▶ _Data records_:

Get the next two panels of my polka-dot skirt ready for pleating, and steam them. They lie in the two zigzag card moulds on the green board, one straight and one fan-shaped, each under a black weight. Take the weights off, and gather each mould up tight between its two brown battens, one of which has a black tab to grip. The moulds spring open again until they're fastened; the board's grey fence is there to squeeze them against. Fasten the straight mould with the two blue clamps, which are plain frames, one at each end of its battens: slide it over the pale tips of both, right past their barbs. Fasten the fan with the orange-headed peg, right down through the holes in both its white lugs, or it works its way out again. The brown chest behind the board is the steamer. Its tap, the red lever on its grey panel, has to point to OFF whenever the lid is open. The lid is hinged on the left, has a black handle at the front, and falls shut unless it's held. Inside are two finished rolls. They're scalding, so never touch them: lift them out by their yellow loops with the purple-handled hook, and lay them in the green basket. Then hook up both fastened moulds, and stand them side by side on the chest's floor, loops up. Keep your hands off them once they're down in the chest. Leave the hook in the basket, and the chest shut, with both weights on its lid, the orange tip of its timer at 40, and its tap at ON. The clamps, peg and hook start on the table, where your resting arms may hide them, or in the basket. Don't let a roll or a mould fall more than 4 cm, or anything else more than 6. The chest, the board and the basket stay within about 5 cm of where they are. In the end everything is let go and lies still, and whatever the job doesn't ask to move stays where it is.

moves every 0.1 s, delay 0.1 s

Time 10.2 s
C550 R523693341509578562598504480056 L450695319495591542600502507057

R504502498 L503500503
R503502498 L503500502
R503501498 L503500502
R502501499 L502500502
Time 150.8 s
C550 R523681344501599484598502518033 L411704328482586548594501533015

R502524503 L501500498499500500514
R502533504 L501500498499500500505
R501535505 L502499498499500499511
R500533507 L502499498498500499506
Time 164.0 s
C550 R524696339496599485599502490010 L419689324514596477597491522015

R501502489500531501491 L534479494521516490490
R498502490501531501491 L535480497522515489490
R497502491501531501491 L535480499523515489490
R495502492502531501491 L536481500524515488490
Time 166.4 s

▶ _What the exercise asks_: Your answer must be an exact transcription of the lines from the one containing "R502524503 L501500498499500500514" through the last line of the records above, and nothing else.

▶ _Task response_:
R502524503 L501500498499500500514
R502533504 L501500498499500500505
R501535505 L502499498499500499511
R500533507 L502499498498500499506
Time 164.0 s
C550 R524696339496599485599502490010 L419689324514596477597491522015

R501502489500531501491 L534479494521516490490
R498502490501531501491 L535480497522515489490
R497502491501531501491 L535480499523515489490
R495502492502531501491 L536481500524515488490
Time 166.4 s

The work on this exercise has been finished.